I have a vector:
seq1<-c('a','b','c','b','a','b','c','b','a','b','c')
I wish to permute the elements of this vector to create multiple (ideally up to 5000) vectors with the condition that the permuted vectors cannot have repeated elements within the vector in consecutive elements. e.g. "abbca...." is not allowed as 'b-b' is a repeat.
I realize that for this small example there probably are not 5000 solutions. I am typically dealing with much larger vectors. I am also willing to consider sampling with replacement, though currently I'm working on solutions without replacement.
I am looking for better solutions than my current thinking.
Option 1. - brute force.
Here, I just repeatedly sample and check if any successive elements are duplicates.
set.seed(18)
seq1b <- sample(seq1a)
seq1b
#[1] "b" "b" "a" "a" "c" "b" "b" "c" "a" "c" "b"

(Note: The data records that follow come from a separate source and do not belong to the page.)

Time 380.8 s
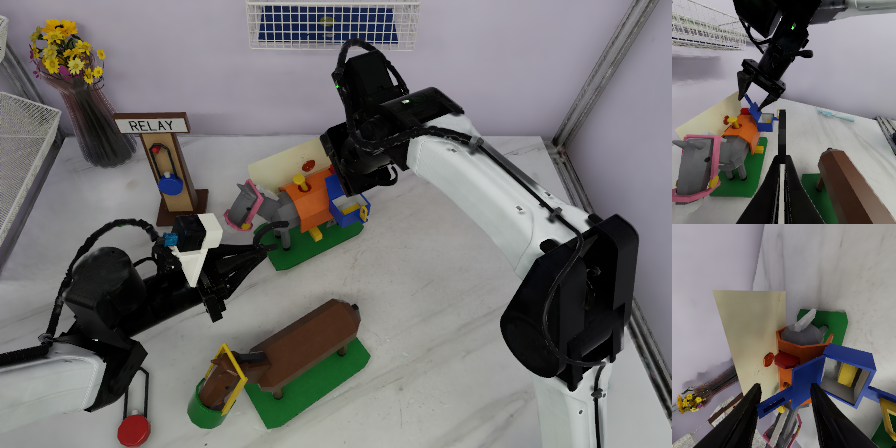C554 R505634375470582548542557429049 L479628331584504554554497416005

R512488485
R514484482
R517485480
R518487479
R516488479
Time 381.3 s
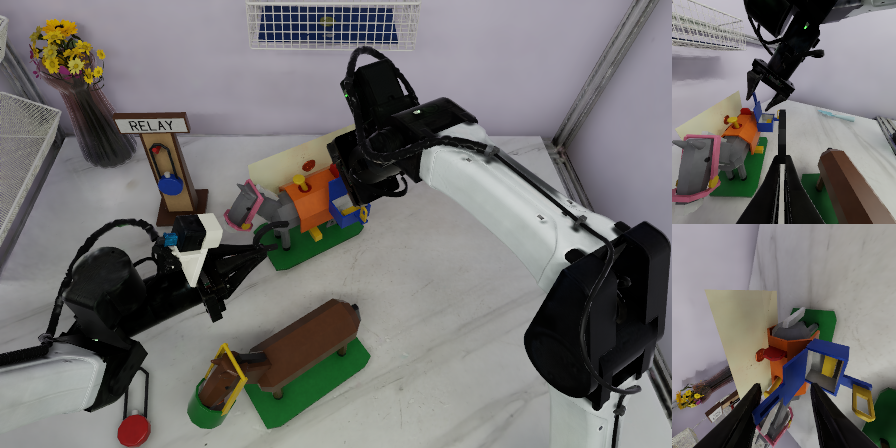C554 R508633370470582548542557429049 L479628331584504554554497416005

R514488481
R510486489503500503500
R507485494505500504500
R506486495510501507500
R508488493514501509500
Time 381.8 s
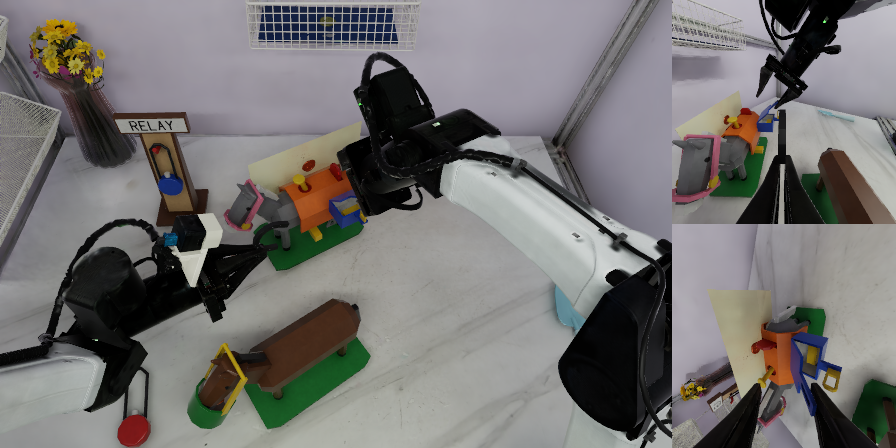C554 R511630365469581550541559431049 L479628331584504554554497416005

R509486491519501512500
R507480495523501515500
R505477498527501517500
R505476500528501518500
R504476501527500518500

sum(seq1b[-length(seq1b)]==seq1b[-1]) #3
This is not a solution as there are 3 duplicated consecutive elements. I also realize that lag
is probably a better way to check for duplicated elements but for some reason it is being finicky (I think it is being masked by another package I have loaded).
set.seed(1000)
res<-NULL
for (i in 1:10000){res[[i]]<-sample(seq1a)}
res1 <- lapply(res, function(x) sum(x[-length(x)]==x[-1]))
sum(unlist(res1)==0) #228
This produces 228 options out of 10000 iterations. But let's see how many unique ones:
res2 <- res[which(unlist(res1)==0)]
unique(unlist(lapply(res2, paste0, collapse=""))) #134
Out of 10000 attempts we only get 134 unique ones from this short example vector.
Here are 3 of the 134 example sequences produced:
# "bcbabcbabca" "cbabababcbc" "bcbcababacb"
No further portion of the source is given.